- Born: October 31, 1933 Tokyo Prefecture, Empire of Japan
- Died: September 30, 2014 (aged 80) Tokyo, Japan
- Occupations: Actor; voice actor; narrator;
- Years active: 1956–2014
- Agent: 81 Produce
- Height: 172 cm (5 ft 8 in)

= Iemasa Kayumi =

Japanese actor (1933-2014)

Iemasa Kayumi (家弓 家正, Kayumi Iemasa) was a Japanese actor, voice actor and narrator from the Tokyo Metropolitan area.

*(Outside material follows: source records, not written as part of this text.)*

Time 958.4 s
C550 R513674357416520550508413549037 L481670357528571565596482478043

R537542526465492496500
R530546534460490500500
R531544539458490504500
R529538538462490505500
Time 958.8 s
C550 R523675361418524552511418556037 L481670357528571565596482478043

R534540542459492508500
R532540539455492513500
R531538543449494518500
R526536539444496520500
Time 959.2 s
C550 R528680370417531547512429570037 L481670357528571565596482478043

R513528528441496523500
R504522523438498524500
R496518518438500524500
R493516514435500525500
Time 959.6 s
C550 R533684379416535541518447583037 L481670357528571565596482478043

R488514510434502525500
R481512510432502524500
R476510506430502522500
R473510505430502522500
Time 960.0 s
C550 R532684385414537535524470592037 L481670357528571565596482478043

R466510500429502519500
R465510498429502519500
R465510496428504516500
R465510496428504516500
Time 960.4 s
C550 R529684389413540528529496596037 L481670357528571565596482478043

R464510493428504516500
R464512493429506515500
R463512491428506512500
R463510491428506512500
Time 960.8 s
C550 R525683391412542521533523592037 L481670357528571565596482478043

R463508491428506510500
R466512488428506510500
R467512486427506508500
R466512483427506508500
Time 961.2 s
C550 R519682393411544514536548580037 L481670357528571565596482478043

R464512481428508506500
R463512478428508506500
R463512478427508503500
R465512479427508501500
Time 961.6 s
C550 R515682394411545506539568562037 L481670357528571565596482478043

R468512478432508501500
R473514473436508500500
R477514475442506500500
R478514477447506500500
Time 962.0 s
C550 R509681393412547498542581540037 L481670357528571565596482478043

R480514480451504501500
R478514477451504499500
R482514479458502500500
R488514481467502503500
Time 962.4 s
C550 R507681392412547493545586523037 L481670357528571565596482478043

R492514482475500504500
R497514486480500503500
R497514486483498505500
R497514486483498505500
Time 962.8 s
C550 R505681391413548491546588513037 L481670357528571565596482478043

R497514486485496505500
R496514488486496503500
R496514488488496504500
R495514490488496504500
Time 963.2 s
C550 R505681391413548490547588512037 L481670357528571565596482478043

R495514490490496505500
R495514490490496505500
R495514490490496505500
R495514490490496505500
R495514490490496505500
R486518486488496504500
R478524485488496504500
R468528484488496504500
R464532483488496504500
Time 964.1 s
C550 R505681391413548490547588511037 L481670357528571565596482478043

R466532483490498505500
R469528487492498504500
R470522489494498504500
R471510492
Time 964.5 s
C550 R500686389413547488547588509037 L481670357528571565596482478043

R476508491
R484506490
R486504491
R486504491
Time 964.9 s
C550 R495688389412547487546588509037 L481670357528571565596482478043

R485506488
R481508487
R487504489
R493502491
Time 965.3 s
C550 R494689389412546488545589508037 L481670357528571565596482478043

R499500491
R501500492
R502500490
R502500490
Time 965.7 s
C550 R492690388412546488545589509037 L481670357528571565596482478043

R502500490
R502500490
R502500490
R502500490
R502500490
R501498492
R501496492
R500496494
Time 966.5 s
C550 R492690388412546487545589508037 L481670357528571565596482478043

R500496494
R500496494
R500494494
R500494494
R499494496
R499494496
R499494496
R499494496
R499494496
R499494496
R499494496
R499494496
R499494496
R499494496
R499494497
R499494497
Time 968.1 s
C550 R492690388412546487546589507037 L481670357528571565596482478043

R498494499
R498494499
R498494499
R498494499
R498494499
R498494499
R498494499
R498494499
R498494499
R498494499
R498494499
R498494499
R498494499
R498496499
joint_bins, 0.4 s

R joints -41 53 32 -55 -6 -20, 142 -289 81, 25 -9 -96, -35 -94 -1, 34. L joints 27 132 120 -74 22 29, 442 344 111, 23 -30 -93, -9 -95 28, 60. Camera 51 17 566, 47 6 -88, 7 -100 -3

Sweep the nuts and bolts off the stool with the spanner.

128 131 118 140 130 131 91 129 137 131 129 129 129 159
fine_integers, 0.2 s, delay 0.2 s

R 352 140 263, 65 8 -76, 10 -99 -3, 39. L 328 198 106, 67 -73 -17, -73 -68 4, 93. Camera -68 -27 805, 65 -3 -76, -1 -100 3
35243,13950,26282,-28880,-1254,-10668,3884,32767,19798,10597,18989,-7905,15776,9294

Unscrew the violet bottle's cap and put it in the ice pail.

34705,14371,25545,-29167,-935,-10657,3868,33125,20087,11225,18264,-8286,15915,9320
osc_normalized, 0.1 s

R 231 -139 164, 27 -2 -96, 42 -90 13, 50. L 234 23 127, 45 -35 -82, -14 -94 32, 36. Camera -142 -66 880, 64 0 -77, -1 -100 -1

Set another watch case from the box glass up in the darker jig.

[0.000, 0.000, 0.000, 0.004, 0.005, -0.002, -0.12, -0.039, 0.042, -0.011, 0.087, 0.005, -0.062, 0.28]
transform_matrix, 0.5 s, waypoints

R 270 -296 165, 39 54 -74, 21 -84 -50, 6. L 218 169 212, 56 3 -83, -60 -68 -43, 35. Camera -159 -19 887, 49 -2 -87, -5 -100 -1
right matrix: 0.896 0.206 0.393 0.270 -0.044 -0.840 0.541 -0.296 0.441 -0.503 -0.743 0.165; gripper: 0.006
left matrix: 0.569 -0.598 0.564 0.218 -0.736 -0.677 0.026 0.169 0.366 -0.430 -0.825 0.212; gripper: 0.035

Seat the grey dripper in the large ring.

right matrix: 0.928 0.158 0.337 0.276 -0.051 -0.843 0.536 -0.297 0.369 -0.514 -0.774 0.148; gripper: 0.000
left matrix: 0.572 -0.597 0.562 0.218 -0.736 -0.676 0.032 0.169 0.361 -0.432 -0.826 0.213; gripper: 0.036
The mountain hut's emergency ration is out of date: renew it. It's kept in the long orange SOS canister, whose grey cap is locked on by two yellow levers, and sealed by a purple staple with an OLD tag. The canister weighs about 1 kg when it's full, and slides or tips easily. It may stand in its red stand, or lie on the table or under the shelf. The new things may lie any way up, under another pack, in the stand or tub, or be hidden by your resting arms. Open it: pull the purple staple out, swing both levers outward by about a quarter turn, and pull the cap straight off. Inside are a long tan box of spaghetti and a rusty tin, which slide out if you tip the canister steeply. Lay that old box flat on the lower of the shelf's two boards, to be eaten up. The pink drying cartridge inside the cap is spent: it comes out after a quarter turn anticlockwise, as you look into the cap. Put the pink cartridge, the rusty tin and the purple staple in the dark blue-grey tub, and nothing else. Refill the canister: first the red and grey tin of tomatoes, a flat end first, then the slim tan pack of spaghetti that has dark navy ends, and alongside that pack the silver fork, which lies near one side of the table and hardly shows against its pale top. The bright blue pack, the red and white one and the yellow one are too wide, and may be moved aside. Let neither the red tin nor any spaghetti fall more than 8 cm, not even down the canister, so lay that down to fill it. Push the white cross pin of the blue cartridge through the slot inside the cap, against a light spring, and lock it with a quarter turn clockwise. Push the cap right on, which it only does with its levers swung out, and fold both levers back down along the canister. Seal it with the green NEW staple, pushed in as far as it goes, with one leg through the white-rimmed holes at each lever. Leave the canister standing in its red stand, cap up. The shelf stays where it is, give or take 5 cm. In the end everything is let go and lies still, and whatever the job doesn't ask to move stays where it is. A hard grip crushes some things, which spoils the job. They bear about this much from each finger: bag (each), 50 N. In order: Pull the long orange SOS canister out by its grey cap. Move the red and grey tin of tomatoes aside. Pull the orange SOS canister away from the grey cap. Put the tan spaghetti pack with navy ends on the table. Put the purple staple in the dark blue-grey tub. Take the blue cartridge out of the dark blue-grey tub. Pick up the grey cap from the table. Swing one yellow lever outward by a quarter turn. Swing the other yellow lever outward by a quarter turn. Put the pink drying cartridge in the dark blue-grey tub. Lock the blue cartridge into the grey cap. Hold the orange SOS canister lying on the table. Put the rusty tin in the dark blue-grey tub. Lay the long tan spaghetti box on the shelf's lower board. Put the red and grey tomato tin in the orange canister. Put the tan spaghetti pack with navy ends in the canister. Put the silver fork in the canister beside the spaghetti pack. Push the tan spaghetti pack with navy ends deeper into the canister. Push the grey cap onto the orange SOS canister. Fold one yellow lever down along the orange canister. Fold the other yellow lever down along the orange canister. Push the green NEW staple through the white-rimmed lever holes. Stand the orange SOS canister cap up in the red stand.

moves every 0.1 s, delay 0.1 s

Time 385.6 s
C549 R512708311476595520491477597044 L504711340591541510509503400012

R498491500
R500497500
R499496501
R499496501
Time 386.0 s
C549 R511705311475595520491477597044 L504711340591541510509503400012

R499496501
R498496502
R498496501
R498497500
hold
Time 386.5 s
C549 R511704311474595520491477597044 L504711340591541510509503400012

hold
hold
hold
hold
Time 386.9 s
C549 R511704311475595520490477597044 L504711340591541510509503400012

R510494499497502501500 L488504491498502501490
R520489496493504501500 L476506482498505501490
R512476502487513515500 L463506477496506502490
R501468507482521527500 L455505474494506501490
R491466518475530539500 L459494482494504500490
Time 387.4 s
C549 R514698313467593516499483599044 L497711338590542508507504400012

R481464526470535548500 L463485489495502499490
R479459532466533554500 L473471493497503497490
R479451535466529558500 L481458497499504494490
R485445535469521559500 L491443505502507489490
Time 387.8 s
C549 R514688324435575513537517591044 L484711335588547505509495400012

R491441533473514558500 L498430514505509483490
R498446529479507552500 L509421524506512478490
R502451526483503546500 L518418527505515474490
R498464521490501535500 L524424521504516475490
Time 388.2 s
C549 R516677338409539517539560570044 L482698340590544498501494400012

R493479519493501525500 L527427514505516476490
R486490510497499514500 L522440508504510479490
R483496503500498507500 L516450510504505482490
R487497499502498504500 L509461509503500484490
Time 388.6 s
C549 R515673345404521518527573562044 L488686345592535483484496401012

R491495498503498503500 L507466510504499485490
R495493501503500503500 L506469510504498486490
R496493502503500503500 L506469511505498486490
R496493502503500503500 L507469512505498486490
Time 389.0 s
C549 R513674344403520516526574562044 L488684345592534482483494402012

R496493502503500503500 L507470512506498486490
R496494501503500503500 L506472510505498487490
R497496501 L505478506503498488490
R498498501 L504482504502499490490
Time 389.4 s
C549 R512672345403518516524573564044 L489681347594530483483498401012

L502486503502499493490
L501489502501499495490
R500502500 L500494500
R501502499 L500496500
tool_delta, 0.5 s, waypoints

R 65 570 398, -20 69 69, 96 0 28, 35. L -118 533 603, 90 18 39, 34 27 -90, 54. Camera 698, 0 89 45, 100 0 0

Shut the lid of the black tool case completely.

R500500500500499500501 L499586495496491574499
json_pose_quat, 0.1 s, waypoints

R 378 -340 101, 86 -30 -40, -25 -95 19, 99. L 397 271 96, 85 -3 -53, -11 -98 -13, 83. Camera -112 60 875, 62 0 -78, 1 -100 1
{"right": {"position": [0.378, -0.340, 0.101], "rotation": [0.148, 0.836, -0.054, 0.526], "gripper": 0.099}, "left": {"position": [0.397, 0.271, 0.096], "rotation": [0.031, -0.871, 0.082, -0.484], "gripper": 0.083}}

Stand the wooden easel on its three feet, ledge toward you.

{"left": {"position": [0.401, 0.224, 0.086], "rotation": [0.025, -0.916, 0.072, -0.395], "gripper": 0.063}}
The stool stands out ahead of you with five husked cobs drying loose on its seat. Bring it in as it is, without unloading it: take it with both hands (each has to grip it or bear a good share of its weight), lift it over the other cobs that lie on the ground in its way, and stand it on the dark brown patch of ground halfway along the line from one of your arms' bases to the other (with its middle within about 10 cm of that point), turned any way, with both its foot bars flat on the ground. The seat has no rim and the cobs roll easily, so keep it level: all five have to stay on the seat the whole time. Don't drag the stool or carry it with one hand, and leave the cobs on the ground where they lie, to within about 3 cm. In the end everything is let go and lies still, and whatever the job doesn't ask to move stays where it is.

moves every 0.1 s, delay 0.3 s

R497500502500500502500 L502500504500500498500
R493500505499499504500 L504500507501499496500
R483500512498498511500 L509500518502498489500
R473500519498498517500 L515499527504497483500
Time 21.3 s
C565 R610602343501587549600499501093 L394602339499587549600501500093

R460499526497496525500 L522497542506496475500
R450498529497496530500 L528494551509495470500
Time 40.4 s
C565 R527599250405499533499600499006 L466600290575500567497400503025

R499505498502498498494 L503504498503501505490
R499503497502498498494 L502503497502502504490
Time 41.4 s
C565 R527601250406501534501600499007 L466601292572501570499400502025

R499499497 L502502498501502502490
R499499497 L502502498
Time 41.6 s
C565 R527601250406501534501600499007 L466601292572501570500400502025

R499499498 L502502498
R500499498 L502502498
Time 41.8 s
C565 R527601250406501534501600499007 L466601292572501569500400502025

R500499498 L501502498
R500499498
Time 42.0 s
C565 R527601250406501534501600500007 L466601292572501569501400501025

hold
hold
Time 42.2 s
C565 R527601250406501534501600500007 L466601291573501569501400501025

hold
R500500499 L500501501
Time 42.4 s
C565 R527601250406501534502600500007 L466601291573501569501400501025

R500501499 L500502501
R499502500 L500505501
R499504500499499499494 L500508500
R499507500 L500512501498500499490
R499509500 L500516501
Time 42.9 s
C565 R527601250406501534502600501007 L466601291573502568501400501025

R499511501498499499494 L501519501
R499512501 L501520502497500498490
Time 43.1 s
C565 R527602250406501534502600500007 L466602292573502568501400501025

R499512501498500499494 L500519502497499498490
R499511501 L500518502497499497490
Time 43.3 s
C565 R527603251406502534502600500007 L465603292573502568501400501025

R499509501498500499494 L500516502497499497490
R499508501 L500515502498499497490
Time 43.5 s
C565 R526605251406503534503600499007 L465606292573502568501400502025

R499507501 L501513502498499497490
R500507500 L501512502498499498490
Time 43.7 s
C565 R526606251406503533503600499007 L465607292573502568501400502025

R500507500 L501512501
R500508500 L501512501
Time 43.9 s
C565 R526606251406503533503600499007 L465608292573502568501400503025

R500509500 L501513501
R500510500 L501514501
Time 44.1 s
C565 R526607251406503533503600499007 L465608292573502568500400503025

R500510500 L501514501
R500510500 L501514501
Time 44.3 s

He was the official voice-over actor for Frank Sinatra and Donald Sutherland.

==Biography==
Kayumi was born in Tokyo Prefecture and moved to Kagoshima Prefecture when he was a boy because of wartime evacuation. He entered Kagoshima Prefectural Daini-Kagoshima Middle School. Due to educational reform in occupied Japan, Daini-Kagoshima Middle School became Kagoshima Prefectural Konan High School. He studied at Kagoshima Konan High School and was in drama club. Because he came to aspire to an actor during his high school life, he went to Tokyo and learned at the acting school, Butai Geijutsu Gakuin (Theater Art College, :ja:舞台芸術学院). He became an actor of shingeki and then also worked as a voice actor since 1956.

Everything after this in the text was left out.